If you are still at ISTE, make sure you keep an eye out for our EdTechTeacher team members: Jen CareyCarl Hooker, and Don Orth.

Here are there Carl’s thoughts and reflections from Day 1.

One thing I’ve learned from attending several ISTE conferences is that it’s real easy to be overwhelmed.  There is such an abundance of quality sessions, speakers, and so many gadgets that your head starts spinning by about noon on day 1.  A trick I learned a few years back is to take a day, or part of a day, to decompress, reflect and network rather than sit through a formal session.  I usually pick a significant part of the second full day of an event like this because that’s usually about the time my brain feels like it’s going to short circuit.

Poster sessions

One way to take a break from the formal sit-down presentations is to go to the many poster sessions that ISTE offers. I visited many of them, including some actually run by students which is always energizing. I also helped out with a poster session from a my staff this morning that discussed our 1:1 implementation in our middle school. Having conversations with fellow educators trying to decode the riddle of 1:1 devices in the classroom is great because I learn as much from them as they learn from me. 

The concerns from those whom I met seem to point to significant trends and consistently the same questions.

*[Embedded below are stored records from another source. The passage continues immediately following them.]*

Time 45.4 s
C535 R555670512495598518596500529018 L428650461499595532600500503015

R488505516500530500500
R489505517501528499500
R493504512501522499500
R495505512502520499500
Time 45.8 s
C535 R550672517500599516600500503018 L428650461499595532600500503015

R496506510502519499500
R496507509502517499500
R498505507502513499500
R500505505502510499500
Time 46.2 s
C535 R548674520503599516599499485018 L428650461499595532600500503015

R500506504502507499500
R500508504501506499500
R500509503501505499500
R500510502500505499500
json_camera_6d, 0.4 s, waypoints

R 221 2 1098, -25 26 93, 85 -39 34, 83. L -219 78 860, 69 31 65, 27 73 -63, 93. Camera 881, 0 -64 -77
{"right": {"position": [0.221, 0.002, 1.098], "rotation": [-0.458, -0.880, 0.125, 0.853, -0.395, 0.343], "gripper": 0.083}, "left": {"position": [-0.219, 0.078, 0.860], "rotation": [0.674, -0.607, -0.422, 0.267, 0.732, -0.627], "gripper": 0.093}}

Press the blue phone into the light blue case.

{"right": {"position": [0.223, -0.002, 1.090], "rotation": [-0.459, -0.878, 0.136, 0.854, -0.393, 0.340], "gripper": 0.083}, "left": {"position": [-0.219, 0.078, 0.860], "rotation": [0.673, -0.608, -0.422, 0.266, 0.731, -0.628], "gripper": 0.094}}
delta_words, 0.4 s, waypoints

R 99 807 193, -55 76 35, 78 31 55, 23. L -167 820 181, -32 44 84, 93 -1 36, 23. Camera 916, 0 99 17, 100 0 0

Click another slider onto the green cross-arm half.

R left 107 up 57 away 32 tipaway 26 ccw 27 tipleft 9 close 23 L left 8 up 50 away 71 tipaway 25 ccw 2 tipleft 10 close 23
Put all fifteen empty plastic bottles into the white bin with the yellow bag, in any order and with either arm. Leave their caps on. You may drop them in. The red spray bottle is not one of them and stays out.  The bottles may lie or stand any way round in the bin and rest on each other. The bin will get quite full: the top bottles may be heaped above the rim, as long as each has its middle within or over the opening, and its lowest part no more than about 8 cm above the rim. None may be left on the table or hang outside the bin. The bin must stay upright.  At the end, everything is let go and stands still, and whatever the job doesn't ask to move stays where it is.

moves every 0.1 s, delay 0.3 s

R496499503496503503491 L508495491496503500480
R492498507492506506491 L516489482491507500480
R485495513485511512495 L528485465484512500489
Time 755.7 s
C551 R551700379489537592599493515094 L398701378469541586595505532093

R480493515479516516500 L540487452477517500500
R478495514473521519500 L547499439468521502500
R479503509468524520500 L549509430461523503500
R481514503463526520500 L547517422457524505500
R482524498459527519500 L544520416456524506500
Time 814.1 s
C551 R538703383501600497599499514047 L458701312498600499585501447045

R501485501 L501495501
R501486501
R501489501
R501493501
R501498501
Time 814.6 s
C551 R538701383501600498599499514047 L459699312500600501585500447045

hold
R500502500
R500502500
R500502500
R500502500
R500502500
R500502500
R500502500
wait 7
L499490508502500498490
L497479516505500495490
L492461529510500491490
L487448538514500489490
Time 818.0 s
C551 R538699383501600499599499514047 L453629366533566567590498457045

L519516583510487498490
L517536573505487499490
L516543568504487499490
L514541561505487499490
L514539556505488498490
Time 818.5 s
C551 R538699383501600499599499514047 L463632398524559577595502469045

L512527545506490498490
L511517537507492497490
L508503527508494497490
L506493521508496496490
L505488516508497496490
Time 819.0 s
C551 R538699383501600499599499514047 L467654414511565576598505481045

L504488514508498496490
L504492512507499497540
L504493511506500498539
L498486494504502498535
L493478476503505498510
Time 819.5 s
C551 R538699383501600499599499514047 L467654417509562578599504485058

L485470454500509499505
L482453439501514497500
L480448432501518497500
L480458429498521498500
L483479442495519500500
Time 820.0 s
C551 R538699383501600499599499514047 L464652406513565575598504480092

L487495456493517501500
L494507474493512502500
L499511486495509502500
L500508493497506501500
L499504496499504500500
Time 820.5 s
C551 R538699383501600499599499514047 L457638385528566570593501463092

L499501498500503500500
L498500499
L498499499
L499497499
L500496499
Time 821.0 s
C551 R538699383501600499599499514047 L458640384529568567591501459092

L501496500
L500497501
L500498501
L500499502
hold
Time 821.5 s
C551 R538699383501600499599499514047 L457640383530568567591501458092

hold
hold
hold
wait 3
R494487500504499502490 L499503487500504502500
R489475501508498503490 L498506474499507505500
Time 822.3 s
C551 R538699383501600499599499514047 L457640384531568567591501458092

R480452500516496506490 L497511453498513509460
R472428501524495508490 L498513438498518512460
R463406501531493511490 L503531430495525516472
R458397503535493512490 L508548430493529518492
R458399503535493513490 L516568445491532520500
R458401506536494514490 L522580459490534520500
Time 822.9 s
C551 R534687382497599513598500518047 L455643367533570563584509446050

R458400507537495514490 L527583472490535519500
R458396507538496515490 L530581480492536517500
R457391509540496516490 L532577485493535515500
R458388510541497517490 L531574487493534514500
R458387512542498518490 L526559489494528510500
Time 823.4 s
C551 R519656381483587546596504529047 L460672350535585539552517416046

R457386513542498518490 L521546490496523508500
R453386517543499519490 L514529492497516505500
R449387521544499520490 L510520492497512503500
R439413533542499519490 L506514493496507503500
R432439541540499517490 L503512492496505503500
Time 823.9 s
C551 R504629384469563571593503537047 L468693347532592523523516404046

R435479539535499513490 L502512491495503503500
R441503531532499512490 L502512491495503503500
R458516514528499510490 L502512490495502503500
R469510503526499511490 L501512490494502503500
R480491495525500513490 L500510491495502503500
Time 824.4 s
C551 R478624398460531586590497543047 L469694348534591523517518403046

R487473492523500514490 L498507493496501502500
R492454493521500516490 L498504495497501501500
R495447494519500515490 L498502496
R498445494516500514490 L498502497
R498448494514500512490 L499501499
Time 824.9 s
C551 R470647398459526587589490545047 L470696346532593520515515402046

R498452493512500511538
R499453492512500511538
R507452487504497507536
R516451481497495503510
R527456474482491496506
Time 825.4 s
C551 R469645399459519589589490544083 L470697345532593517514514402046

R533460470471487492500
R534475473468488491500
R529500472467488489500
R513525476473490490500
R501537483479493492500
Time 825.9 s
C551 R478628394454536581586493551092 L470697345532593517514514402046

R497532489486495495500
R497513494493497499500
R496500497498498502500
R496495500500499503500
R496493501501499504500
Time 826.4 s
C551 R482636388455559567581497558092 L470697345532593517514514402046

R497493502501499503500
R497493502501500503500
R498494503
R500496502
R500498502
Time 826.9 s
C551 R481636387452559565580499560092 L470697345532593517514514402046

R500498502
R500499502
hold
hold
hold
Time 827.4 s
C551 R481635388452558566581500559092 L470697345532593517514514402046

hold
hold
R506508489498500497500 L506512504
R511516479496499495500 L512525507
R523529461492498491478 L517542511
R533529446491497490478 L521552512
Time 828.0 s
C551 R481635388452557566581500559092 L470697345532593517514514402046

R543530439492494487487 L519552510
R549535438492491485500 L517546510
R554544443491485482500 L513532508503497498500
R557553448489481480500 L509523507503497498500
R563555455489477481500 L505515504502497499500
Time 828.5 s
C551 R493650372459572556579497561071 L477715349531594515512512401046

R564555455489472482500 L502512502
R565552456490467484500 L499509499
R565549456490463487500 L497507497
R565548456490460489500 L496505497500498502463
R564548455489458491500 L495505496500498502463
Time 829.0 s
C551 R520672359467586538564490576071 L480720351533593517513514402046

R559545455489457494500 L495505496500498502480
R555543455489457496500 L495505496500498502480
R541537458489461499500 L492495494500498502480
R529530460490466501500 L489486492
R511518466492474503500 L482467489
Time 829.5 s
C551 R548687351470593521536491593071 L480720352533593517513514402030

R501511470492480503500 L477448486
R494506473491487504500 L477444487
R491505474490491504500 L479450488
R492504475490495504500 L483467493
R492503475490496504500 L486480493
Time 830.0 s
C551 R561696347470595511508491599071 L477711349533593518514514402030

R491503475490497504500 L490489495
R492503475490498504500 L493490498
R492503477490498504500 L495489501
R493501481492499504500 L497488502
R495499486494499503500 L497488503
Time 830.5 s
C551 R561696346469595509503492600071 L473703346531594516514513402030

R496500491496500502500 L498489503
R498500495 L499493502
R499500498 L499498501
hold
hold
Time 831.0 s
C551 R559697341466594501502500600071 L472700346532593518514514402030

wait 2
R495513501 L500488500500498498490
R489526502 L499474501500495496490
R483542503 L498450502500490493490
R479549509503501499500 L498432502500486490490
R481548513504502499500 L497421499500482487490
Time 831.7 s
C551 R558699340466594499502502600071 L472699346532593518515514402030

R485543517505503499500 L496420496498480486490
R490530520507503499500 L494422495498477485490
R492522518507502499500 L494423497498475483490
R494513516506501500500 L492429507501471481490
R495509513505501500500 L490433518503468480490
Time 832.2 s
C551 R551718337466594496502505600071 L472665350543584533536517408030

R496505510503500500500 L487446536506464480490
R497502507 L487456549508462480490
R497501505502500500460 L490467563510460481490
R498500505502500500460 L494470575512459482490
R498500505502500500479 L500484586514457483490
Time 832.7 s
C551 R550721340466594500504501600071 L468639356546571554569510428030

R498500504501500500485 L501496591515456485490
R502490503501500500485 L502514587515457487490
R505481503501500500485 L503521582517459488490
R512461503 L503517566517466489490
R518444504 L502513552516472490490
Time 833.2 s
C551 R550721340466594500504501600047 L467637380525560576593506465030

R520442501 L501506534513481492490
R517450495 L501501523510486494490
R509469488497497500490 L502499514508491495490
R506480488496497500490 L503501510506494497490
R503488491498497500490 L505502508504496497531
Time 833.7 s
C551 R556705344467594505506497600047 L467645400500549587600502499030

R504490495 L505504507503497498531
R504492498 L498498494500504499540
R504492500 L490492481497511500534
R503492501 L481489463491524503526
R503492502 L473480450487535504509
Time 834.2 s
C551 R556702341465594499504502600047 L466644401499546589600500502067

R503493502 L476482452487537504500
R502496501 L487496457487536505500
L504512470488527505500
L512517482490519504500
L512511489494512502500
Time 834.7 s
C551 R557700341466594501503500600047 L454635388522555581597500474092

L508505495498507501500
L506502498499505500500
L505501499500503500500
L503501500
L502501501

  • How do we insure our devices?
  • What’s our loss/damage rate?
  • What about parent issues?
  • How do we manage all of this?

While there are several answers for those questions, the bottom line is it’s different for everyone. An event like ISTE, with hundreds of sessions on every one of these topics, is a great starting resource to make connections, get ideas, and hopefully solve the 1:1 riddle for your school district.

Blogger’s Cafe

Today I spent pockets of the day hanging out in the Blogger’s Cafe meeting twitter rockstars from my PLN in person. While this may seem to be non-productive, some of the best conversations and “A-ha’s” happen in this area. I made some connections today in a face-to-face setting that I know I will carry on throughout my educational career.  Here’s a list of just a few of those folks and what they do:

Michelle Cordy – (@cordym)

Michelle and I had many conversations via twitter prior to meeting in person. I got to “see” her for the first time during her opening Ignite! session on Sunday, but today we actually interacted, including bantering about things from zombie runs to figuring out how to fix public education. Michelle’s website HackTheClassroom.ca is a great resource for personalized learning in the classroom and keeping education authentic.

Holly Clark – (@HollyEdTechDiva)

Holly introduced herself to me after recognizing me from my twitter avatar.  She is a dynamic speaker/leader from California that has eerie similarities to the same ideas that motivate me. We spent about a half-hour in a very lengthy Starbucks line having a deep conversation about the future of education in both of our states. We were so engaged in conversation that the barista had to clear her throat to get our attention.

Don Orth – (@finddonorth)

Don is another great educator for the state of California. Don and I had met on twitter and via a google hangout. Within minutes of officially “meeting” we had collaborated on an hacked rap song with Holly and Michelle that would represent our experiences at #ISTE13.  (As of this post, we had hoped to debut it at EdTechKaraoke on Tuesday night).  Don, Michelle and I also discovered another connection in that we will all be in Austin for the Apple Distinguished Educator institute next month.

The face-to-face connections I made today with these folks, and the many others whom I’ve met during my time here, will have tremendous impact on both myself and my district. Dean Shareski once said that the smartest person in the room is the room itself.  While I didn’t attend as many “sit & get” sessions today as Day 1, I feel like my “room” got smarter today as a result of making these connections.